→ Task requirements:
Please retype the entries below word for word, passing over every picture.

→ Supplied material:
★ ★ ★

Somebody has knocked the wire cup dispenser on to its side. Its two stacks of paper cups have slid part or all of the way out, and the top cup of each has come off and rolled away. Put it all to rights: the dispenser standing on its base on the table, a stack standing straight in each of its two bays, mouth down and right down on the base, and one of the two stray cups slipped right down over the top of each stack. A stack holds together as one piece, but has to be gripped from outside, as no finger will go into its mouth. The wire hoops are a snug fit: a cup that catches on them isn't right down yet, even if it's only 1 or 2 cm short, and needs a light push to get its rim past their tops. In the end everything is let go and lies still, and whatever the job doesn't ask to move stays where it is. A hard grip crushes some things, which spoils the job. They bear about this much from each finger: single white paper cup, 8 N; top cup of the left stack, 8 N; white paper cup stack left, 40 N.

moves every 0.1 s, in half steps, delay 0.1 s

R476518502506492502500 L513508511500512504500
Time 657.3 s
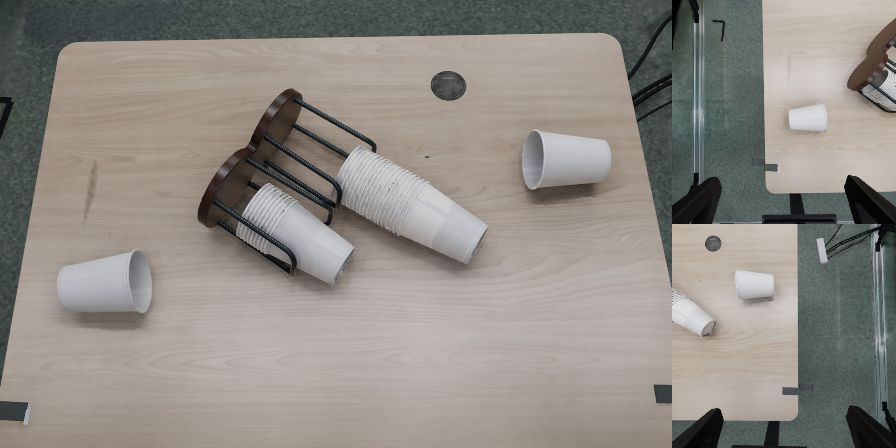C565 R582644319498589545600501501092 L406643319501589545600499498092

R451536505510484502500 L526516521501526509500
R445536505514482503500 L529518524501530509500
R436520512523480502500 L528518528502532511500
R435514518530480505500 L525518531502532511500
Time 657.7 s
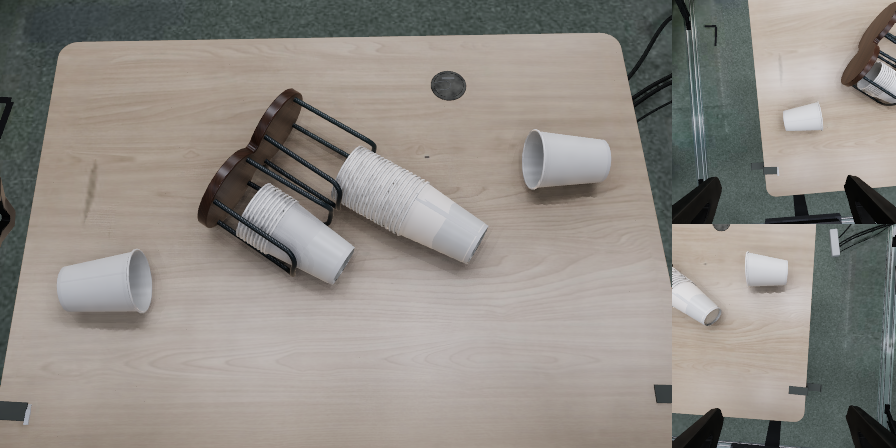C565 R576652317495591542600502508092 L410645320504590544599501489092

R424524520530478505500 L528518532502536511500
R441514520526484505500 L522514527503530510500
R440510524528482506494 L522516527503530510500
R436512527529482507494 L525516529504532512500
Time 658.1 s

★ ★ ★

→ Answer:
Somebody has knocked the wire cup dispenser on to its side. Its two stacks of paper cups have slid part or all of the way out, and the top cup of each has come off and rolled away. Put it all to rights: the dispenser standing on its base on the table, a stack standing straight in each of its two bays, mouth down and right down on the base, and one of the two stray cups slipped right down over the top of each stack. A stack holds together as one piece, but has to be gripped from outside, as no finger will go into its mouth. The wire hoops are a snug fit: a cup that catches on them isn't right down yet, even if it's only 1 or 2 cm short, and needs a light push to get its rim past their tops. In the end everything is let go and lies still, and whatever the job doesn't ask to move stays where it is. A hard grip crushes some things, which spoils the job. They bear about this much from each finger: single white paper cup, 8 N; top cup of the left stack, 8 N; white paper cup stack left, 40 N.

moves every 0.1 s, in half steps, delay 0.1 s

R476518502506492502500 L513508511500512504500
Time 657.3 s
C565 R582644319498589545600501501092 L406643319501589545600499498092

R451536505510484502500 L526516521501526509500
R445536505514482503500 L529518524501530509500
R436520512523480502500 L528518528502532511500
R435514518530480505500 L525518531502532511500
Time 657.7 s
C565 R576652317495591542600502508092 L410645320504590544599501489092

R424524520530478505500 L528518532502536511500
R441514520526484505500 L522514527503530510500
R440510524528482506494 L522516527503530510500
R436512527529482507494 L525516529504532512500
Time 658.1 s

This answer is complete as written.